For HumanML3D-263 semantic metrics, the evaluator texts_dir must match the
captions used for generation. The selected-caption official-test run is scored
with
outputs/evaluation/t2m/humanml3d_official_test/captions/gt_motionclip_selected_20260622/texts;
scoring these outputs against the older CondMDI text files produces mismatched
R-Precision / MM-Dist.
Current HumanML3D official-test metrics (4042 generated motions, selected caption protocol, NFE=1):
| Evaluator | R@1 | R@2 | R@3 | FID | MM-Dist | Diversity |
|---|---|---|---|---|---|---|
| HumanML3D-263 (selected captions) | 0.5093 | 0.7080 | 0.8108 | 0.3396 | 2.9694 | 9.6407 |
| MotionStreamer-272 (HML roundtrip GT) | 0.5657 | 0.7346 | 0.8075 | 44.0549 | 19.4543 | 24.6395 |
| MotionCLIP-135 no-L2 (HML roundtrip GT) | 0.3620 | 0.5157 | 0.6078 | 146.7212 | 42.6430 | 22.9160 |
Physical diagnostics on SMPL motion_135: Slide 4.2898, Float 19.1150, Jitter 3.2493, Dynamic 19.8250.
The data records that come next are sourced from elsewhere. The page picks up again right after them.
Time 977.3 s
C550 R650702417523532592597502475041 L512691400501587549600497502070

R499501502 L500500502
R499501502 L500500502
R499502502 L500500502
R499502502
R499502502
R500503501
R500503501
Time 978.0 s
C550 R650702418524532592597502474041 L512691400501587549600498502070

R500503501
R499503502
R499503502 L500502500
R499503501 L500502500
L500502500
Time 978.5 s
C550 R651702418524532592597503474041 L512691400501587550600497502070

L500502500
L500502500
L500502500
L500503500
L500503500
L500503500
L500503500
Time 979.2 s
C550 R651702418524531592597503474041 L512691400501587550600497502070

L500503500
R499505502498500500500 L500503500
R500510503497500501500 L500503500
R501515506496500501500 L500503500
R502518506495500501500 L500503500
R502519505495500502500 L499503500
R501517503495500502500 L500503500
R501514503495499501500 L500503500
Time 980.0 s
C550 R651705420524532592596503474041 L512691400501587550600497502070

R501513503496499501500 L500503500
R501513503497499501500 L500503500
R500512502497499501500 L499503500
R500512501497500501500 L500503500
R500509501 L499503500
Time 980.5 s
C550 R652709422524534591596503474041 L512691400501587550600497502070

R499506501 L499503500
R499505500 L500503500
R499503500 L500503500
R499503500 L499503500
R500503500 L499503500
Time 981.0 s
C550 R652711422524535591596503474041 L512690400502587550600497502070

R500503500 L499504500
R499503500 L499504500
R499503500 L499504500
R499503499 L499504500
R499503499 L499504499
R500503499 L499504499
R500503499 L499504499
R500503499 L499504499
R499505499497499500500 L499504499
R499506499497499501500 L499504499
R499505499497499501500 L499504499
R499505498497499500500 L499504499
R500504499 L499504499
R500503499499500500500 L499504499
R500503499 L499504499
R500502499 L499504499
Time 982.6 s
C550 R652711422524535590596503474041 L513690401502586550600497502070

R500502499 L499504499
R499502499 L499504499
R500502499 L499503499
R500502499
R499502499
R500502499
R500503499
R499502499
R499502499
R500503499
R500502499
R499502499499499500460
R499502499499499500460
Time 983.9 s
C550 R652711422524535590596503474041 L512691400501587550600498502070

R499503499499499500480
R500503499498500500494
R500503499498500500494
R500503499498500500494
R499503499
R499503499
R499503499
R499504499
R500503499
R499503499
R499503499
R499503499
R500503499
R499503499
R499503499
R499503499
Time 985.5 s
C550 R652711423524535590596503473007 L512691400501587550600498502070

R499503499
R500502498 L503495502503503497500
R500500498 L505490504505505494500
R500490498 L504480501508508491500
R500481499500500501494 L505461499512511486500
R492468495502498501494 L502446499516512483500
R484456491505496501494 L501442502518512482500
As with other native HML263 baselines, the MS272 row includes a representation
bridge (HML263 -> SMPL motion_135 via IK refine-80 -> MotionStreamer-272) and
should be interpreted as a cross-representation diagnostic, not a native
MotionLCM paper number.
Implementation notes
- hftrainer-native runtime:
hftrainer/models/motion/motionlcm/network/holds the MLD VAE, latent denoiser, text wrapper, scheduler config, and generation helper with package-local imports. - Checkpoint architecture is inferred from raw weights: upstream releases
include both one-token v1 and sixteen-token checkpoint families; raw loading
reads
vae.global_motion_token/vae.latent_pre.weightso the artifact is built with the matching latent shape. - Sub-modules:
vae+denoiser+scheduler; the default generation path uses distilled classifier-free guidance folded into the timestep conditioning. - Normalization travels with the checkpoint:
Mean.npy/Std.npyare the HumanML3D training stats embedded in the artifact. - Text encoder: SentenceT5-Large is frozen and currently resolved by name; keep this explicit in any published Hub card.